Il arrive, à l’inverse, que la création d’un jardin réponde à une exigence de copie d’un paysage. Le jardin japonais remplit cette aspiration. Comme aucun autre, il s’attache à produire ce que la nature est en mesure de nous communiquer, offrant à l’œil la quintessence d’un paysage tout entier inscrit dans un espace clos. De là vient peut-être la fascination des premiers voyageurs qui découvrirent l’archipel nippon. Les jardiniers y ont poussé l’art de la miniaturisation à son paroxysme en cultivant jusqu’à une forêt entière dans un seul et même pot. Les noms de taille des arbres évoquent l’effet des éléments sur la forme : battue par les vents, en nuages? D’où l’utilisation d’arbustes greffés, de caducs au feuillage changeant qui évoquent le rythme des saisons, de résineux persistants, de couvre-sols qui parlent de toutes les dimensions de la nature, de ses couleurs et du temps qui passe.
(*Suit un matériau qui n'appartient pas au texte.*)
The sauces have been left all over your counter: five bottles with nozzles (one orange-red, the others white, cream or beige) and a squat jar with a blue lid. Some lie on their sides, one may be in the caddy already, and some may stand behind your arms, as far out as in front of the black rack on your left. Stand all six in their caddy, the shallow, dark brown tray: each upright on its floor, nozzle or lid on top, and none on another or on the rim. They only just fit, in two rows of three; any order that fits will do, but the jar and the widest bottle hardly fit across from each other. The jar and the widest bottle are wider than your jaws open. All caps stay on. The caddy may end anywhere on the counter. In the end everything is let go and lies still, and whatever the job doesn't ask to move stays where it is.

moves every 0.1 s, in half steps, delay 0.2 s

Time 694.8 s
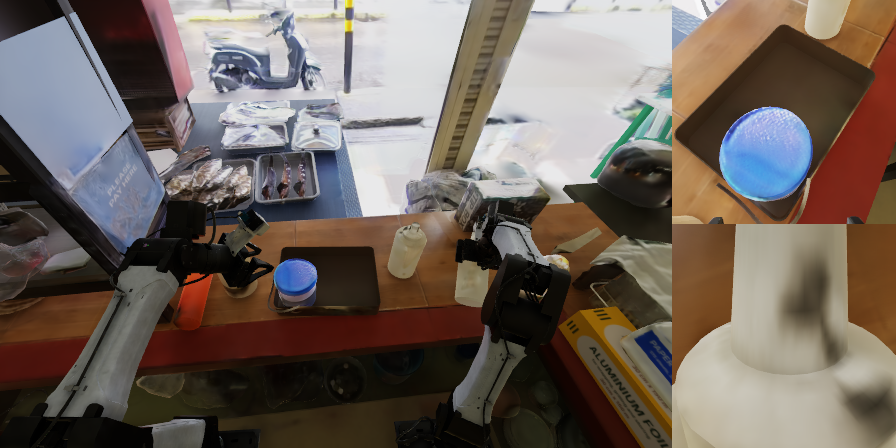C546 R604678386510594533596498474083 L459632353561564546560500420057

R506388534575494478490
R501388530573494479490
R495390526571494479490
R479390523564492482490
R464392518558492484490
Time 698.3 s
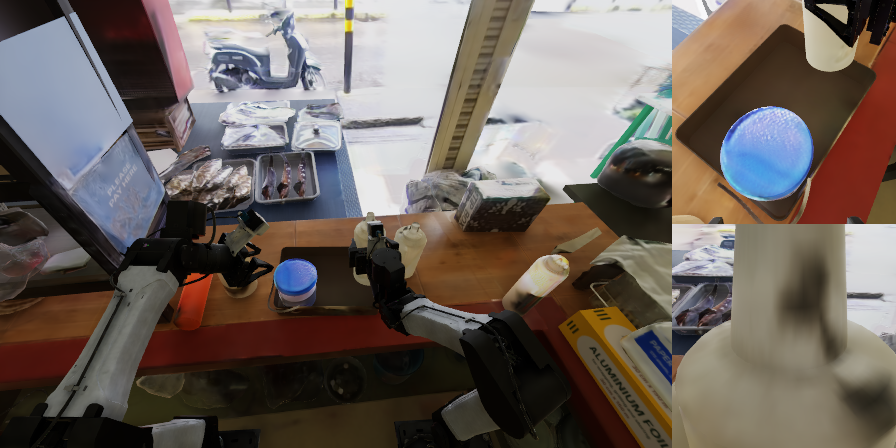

Ce qui étonne, à la vue de ces univers réduits, c’est la maîtrise technique au service de l’imitation. Le jardinier travaille à faire disparaître son intervention, à l’inverse de ce que l’on observe dans les jardins occidentaux où la taille et l’agencement sont souvent ostentatoires. En ce sens, le jardin asiatique parfait est celui qui réussit à devenir paysage. Il y a là une curiosité. Comment le jardin, qui naît de la main de l’homme, pourrait-il sembler naturel ? À bien y réfléchir, l’œuvre du jardinier japonais tient moins dans son habileté – quand bien même celle-ci reste déterminante – que dans sa capacité à observer la nature et à en synthétiser les éléments pour mieux la reproduire. Point de fantaisie : on retrouve dans le jardin japonais toute la rigueur d’une culture codifiée à l’extrême.
Que le paysage imite le jardin ou que le jardin tente de devenir paysage, une chose est sûre : grâce au regard, l’imaginaire nous transporte. Tous les sens s’aiguisent dans la direction voulue par l’auteur. Ne serait-ce pas d’ailleurs la grande affaire du jardinier, comme celle du peintre, que de donner à voir son œuvre pour faire voyager ? Contempler et partir. Contempler pour mieux partir, débarrassé du superficiel, et, au contact des végétaux, apprécier les textures, s’imprégner du vert, faire l’expérience du beau. En somme, faire naître d’un espace fini un imaginaire infini. »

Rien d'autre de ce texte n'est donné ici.